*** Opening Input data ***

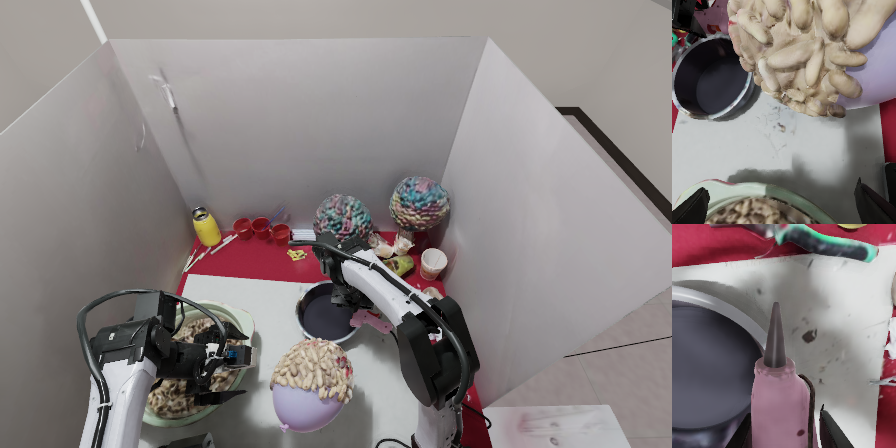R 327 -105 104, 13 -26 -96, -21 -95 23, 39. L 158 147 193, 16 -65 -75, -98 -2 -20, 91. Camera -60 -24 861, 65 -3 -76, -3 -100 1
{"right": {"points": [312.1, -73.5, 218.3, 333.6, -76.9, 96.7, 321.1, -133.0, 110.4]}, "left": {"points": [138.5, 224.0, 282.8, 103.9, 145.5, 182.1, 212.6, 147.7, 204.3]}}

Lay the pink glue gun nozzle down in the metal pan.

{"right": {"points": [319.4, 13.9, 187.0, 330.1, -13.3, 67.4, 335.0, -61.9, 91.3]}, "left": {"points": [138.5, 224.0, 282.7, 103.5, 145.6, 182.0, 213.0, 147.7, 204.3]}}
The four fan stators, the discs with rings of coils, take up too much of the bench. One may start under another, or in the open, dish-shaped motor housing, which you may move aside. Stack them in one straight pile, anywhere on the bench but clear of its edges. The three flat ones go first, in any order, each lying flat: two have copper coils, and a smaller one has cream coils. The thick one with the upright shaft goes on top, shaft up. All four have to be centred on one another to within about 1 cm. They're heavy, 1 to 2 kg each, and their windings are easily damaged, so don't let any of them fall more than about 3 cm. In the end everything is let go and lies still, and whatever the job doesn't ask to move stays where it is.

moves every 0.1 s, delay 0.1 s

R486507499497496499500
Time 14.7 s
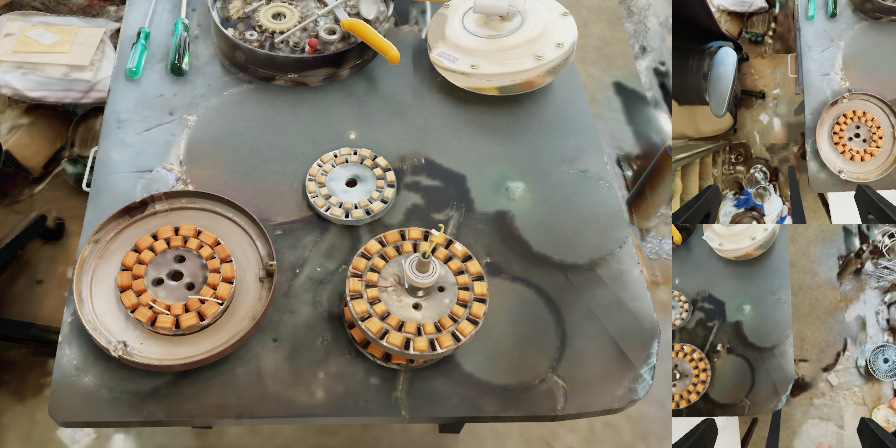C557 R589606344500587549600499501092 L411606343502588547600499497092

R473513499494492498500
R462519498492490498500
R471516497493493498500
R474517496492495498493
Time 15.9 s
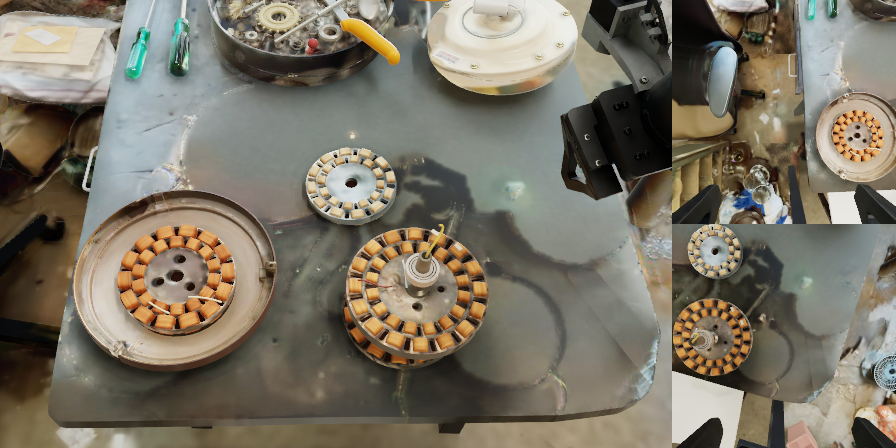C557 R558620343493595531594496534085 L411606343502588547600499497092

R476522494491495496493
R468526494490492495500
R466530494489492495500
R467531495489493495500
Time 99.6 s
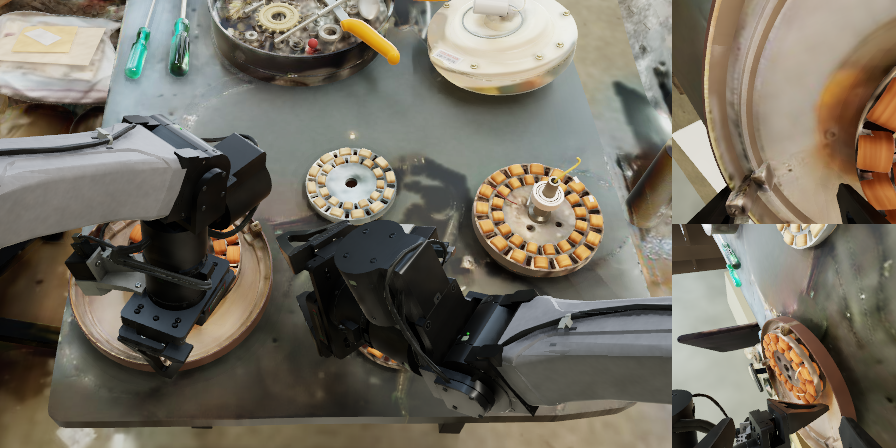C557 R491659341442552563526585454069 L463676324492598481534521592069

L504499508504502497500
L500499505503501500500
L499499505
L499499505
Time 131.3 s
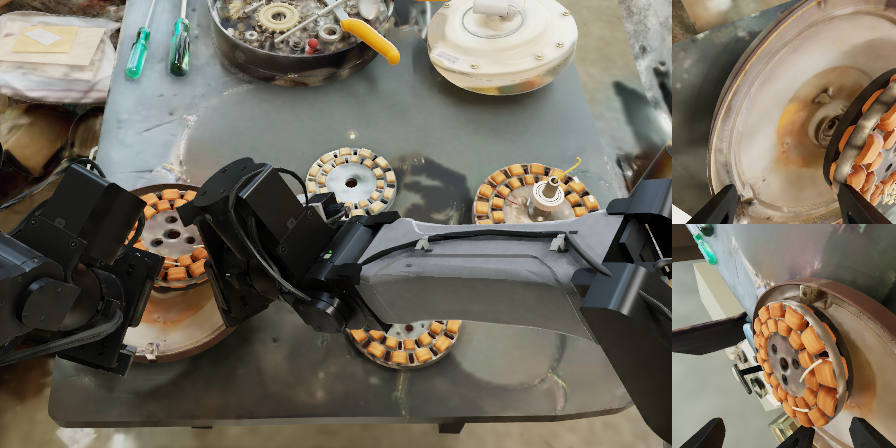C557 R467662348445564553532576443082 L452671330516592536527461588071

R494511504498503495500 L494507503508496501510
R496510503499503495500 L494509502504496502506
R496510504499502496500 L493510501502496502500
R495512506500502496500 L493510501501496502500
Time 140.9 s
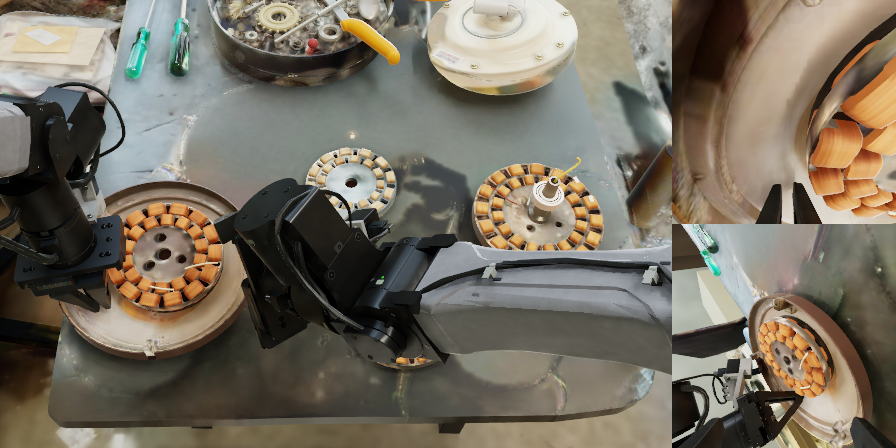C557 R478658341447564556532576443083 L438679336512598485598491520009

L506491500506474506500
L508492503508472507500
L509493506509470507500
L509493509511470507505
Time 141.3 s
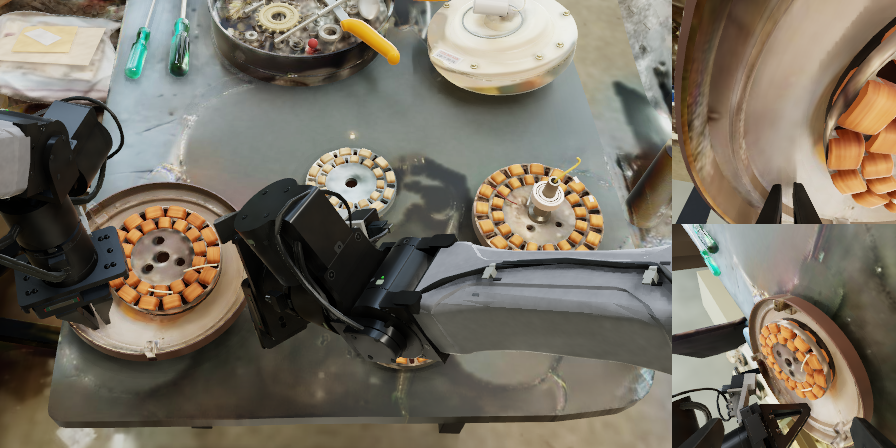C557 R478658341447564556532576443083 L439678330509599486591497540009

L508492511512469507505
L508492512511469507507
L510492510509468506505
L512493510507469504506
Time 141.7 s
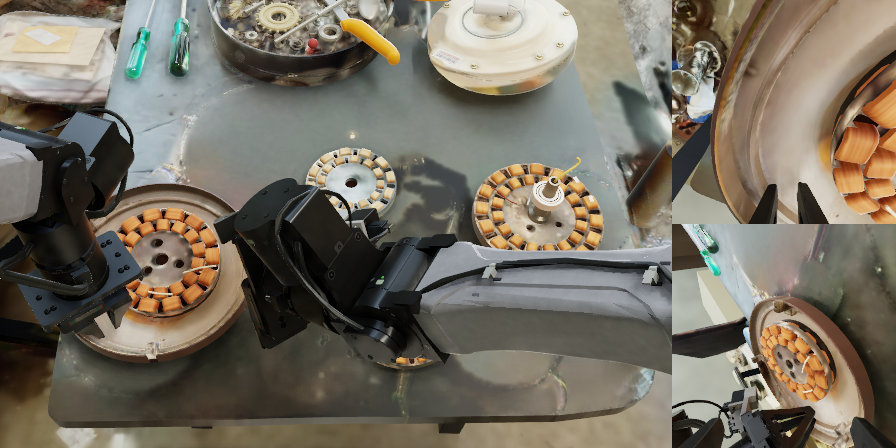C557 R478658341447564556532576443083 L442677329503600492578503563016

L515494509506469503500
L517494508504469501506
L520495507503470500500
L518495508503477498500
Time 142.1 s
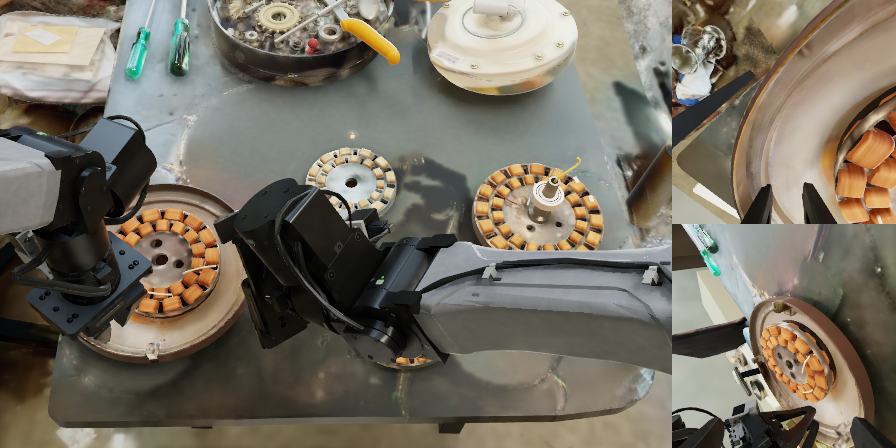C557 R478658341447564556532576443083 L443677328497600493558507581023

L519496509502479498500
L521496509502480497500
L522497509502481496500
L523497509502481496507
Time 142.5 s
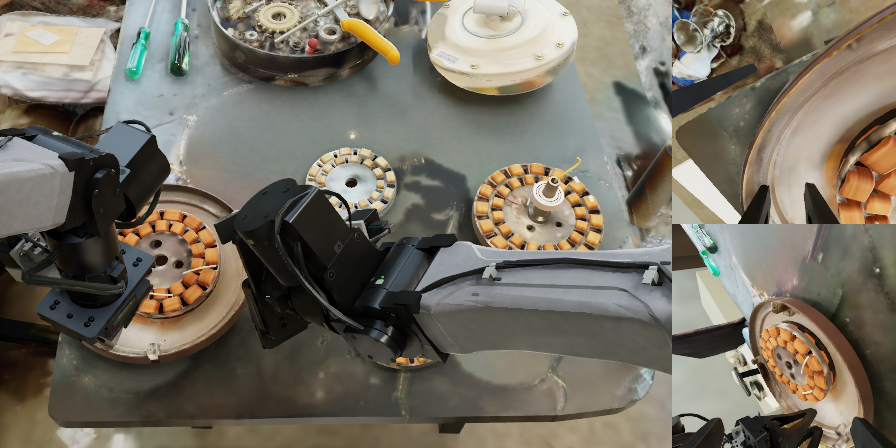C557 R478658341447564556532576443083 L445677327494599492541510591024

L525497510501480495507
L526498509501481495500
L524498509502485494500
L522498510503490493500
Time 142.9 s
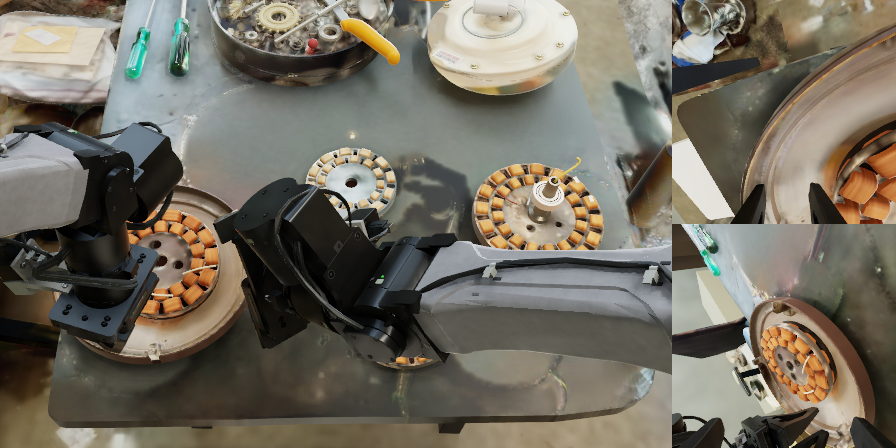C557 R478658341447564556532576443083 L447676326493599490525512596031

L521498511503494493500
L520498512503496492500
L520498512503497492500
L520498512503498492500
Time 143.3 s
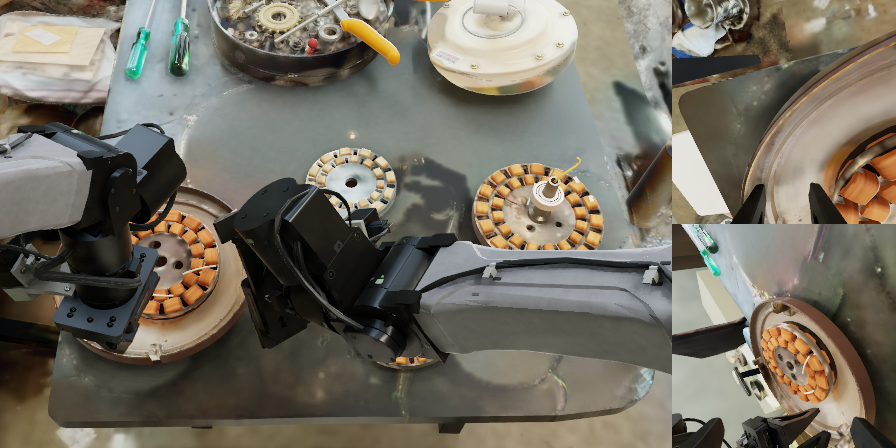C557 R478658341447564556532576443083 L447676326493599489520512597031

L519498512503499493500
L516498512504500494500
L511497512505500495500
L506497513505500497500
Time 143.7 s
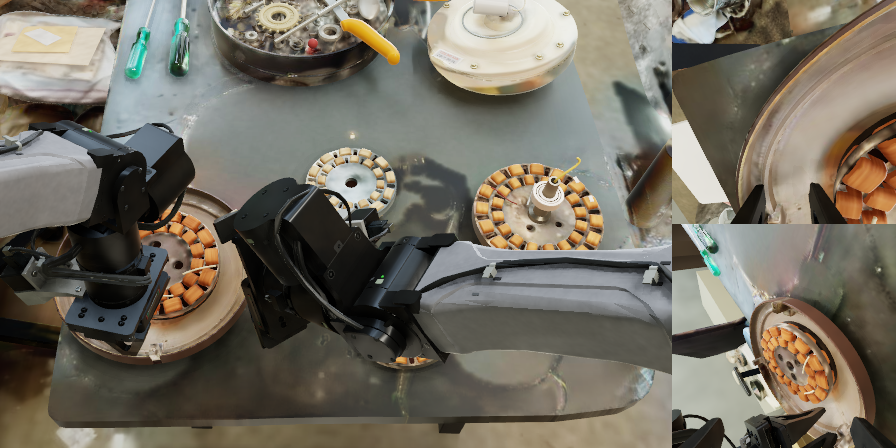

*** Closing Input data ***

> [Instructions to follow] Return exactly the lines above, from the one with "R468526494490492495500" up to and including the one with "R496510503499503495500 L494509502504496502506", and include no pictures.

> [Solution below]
R468526494490492495500
R466530494489492495500
R467531495489493495500
Time 99.6 s
C557 R491659341442552563526585454069 L463676324492598481534521592069

L504499508504502497500
L500499505503501500500
L499499505
L499499505
Time 131.3 s
C557 R467662348445564553532576443082 L452671330516592536527461588071

R494511504498503495500 L494507503508496501510
R496510503499503495500 L494509502504496502506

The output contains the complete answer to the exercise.